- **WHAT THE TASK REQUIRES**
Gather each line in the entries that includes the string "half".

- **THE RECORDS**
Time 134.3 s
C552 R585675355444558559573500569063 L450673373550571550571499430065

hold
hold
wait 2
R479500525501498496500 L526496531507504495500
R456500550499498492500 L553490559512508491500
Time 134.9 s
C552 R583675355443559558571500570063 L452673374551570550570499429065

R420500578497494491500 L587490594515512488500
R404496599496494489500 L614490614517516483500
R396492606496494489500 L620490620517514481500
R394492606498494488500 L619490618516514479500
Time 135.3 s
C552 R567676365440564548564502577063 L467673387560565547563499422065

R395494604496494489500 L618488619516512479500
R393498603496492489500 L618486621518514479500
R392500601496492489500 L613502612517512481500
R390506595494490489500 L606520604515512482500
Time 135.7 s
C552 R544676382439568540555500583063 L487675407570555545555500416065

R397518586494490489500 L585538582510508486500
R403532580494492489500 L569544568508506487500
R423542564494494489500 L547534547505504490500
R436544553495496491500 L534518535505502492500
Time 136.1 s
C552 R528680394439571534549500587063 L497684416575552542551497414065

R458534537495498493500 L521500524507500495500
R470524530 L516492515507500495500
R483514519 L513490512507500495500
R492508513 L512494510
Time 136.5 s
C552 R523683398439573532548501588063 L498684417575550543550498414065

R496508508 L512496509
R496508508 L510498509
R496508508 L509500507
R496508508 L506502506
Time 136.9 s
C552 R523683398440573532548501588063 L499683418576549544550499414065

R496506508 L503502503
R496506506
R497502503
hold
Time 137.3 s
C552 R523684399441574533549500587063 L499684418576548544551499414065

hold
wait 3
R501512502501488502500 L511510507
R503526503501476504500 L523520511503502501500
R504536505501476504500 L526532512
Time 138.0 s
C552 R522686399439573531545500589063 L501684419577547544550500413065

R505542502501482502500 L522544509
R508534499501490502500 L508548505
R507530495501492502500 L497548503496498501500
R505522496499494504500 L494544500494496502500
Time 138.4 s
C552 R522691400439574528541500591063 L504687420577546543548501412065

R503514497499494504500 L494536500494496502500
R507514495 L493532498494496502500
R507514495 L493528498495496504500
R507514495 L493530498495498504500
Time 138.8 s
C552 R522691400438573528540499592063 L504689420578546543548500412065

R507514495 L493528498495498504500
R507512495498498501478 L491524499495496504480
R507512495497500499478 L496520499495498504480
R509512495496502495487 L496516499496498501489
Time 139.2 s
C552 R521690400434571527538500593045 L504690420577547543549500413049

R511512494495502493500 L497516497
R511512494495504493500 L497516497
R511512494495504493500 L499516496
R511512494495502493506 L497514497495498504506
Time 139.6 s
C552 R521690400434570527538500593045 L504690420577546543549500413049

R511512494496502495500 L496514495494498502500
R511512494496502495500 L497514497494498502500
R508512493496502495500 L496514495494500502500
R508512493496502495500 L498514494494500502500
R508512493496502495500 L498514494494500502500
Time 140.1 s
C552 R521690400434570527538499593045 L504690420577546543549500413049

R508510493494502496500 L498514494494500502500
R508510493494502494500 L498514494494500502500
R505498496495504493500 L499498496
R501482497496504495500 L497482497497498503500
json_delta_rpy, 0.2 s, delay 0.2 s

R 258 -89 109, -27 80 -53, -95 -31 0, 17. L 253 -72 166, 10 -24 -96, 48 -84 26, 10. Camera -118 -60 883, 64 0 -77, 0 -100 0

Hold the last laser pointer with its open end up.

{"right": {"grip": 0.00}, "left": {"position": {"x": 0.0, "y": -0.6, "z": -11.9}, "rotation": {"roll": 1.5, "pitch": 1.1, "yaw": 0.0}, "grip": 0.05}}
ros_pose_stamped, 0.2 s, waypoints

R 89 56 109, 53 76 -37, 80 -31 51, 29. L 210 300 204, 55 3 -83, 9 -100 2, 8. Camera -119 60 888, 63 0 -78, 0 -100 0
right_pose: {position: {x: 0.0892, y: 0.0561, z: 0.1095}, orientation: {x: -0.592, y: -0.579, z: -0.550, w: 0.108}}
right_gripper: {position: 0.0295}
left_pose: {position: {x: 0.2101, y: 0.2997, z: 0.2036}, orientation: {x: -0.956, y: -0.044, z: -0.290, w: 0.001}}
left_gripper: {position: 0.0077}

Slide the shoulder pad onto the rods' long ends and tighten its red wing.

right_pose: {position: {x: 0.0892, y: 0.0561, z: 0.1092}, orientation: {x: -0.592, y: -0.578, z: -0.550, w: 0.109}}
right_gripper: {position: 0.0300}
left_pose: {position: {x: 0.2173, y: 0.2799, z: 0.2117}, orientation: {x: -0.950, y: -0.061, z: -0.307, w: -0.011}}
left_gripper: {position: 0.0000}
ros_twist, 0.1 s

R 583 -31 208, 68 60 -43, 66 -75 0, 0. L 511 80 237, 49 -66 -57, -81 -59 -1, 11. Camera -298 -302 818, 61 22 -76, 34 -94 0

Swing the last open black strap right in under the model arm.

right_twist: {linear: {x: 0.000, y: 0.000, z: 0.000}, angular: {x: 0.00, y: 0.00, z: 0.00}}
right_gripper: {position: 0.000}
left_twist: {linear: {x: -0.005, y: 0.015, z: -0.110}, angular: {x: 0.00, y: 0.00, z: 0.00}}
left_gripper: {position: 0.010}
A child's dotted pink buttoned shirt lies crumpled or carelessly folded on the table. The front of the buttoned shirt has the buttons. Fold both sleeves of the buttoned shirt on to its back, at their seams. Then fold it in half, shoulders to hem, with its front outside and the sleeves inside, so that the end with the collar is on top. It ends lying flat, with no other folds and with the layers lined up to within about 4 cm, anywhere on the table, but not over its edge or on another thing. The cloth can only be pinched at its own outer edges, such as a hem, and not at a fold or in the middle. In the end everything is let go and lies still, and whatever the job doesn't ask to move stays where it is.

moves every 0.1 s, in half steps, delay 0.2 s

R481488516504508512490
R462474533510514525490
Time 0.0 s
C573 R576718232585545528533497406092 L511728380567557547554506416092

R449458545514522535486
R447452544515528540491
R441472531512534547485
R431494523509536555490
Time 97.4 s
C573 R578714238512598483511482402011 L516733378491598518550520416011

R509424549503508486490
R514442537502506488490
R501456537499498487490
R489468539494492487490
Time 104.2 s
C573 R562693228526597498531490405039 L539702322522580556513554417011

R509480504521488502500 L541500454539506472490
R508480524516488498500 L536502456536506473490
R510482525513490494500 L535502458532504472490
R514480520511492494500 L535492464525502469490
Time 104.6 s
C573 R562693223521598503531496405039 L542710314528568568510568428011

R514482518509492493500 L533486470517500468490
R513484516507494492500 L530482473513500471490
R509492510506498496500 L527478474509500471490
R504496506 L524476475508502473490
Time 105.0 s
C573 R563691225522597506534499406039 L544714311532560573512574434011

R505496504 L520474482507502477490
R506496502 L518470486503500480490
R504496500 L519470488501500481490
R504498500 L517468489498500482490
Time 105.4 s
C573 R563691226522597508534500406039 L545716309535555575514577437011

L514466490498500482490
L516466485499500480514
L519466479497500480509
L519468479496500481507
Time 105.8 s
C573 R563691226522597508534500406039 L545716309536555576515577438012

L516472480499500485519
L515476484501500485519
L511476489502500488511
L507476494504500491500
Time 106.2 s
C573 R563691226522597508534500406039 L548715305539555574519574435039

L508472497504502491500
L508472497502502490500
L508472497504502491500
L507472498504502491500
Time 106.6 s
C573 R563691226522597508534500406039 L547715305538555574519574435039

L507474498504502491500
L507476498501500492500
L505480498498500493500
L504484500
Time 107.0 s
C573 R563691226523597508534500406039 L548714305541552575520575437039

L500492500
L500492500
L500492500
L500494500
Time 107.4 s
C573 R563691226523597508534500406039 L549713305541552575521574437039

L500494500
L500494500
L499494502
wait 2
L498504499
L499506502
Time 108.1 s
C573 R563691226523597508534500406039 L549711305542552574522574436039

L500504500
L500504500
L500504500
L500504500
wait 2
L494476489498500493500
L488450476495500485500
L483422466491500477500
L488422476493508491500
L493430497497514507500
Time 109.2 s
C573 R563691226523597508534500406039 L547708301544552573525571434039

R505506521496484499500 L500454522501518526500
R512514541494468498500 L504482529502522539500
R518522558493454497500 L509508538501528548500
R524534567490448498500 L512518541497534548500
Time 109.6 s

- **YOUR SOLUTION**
A child's dotted pink buttoned shirt lies crumpled or carelessly folded on the table. The front of the buttoned shirt has the buttons. Fold both sleeves of the buttoned shirt on to its back, at their seams. Then fold it in half, shoulders to hem, with its front outside and the sleeves inside, so that the end with the collar is on top. It ends lying flat, with no other folds and with the layers lined up to within about 4 cm, anywhere on the table, but not over its edge or on another thing. The cloth can only be pinched at its own outer edges, such as a hem, and not at a fold or in the middle. In the end everything is let go and lies still, and whatever the job doesn't ask to move stays where it is.
moves every 0.1 s, in half steps, delay 0.2 s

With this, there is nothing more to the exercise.